The scheme is part of a wider youth employment push. Ministers say it is intended to help up to 60,000 young people move into work over the next three years, alongside more intensive support through jobcentres and a broader Youth Guarantee. Hospitality employers were involved in a Downing Street roundtable on the announcement, and Merlin Entertainments has said it will create 300 roles for young people over three years.

Why this matters for small employers

For many small firms, the first few months of a new hire are the expensive part. Time has to be set aside for training, supervision and rota cover, while the business waits to see how quickly the person settles into the role. A 3,000 pound grant will not remove those costs, but it may make an entry-level hire easier to justify where there is real work to do.

The announcement is especially relevant for hospitality, visitor attractions, retail, care, trades, local services and other employers that regularly need junior staff but can struggle to absorb training time. It may also help firms that have been putting off recruitment because demand is uncertain or margins are tight.

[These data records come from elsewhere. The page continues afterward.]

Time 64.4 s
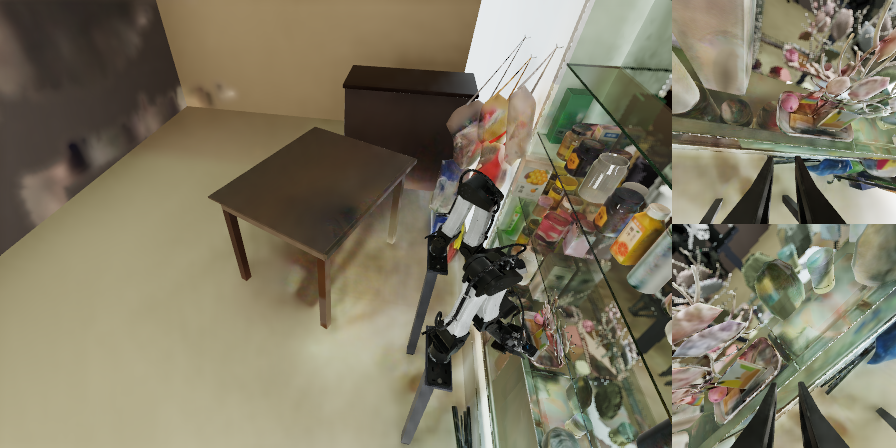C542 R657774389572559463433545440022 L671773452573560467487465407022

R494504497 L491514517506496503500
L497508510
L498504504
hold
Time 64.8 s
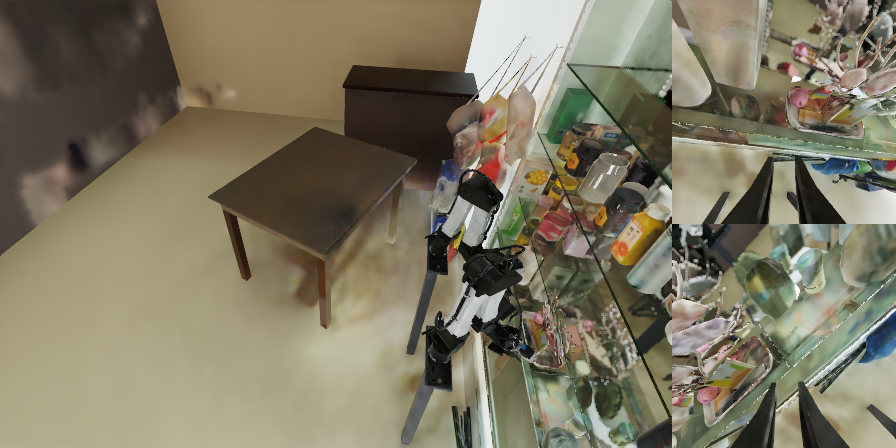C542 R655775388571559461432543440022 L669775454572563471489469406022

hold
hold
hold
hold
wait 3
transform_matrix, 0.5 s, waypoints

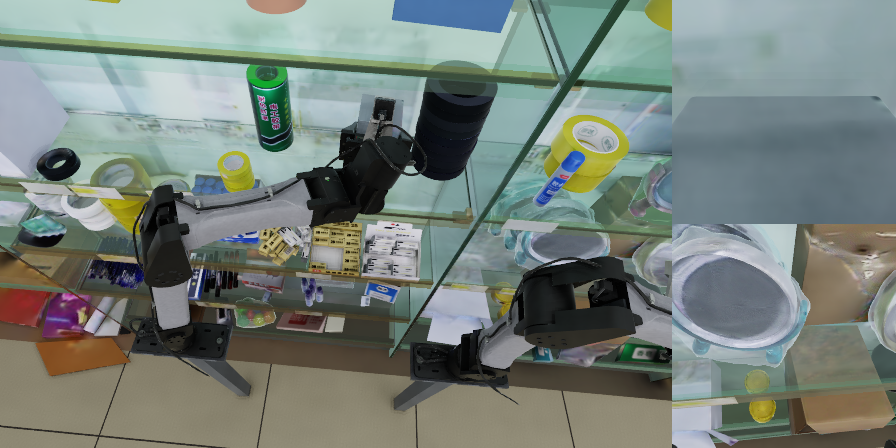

There is a clear caution, though. This should not be treated as free money for a vague vacancy. A small business will still need a proper role, enough management capacity and a realistic plan for helping a young worker build skills. If the job disappears as soon as the grant period ends, the hire is unlikely to help either side.

What to check before applying

Employers should start with the eligibility rules rather than the headline amount. The grant is for eligible young people aged 18 to 24 who have been out of work for six months. The government says employers will complete an online application and funding will follow after DWP verifies employment and earnings.

That means payroll records, employment dates, hours, pay and role details are likely to matter. Firms should make sure they can evidence the job clearly and keep records clean from day one. Businesses that already have stretched admin should be careful not to create a claim that becomes difficult to support later.

It is also worth thinking about how the role fits with existing training routes. The Prime Minister’s separate remarks to hospitality leaders pointed to a wider emphasis on technical education, apprenticeships and high-level skills. For a small employer, the practical question is whether this grant could sit alongside structured training, mentoring or an apprenticeship route rather than being a one-off recruitment subsidy.

Cash flow and planning still matter

Because the funding is paid after checks, employers should not assume the grant will cover upfront wage costs immediately. Small firms should budget as if they are carrying the hire first, then treat the grant as support once the conditions are met. That is particularly important for firms already under pressure from slower sales, energy costs or late-paying customers.

BritishSME has previously covered how late payments keep squeezing small business cash flow. The same discipline applies here: before taking on a funded role, check the timing of wages, tax, training time and expected grant payments.

Employers should also avoid creating a role purely because a grant exists. The strongest use case is a vacancy the business already needs, where the funding helps make room for a younger worker who may need more support at the start. That could be a front-of-house role, junior technician post, trainee marketing assistant, warehouse role or entry-level admin job, depending on the business.

What small firms should do now

If the scheme looks relevant, employers should review the official GOV.UK guidance, confirm the eligibility conditions, and map out what evidence they will need before making an offer. It is also sensible to write down who will supervise the new recruit, what training they will receive in the first month, and what success looks like after three and six months.

For businesses that have been hesitating over junior recruitment, the Youth Jobs Grant is worth a close look. Used carefully, it could reduce the risk of giving a young person a first step into work. Used casually, it could simply add admin to an already busy small firm.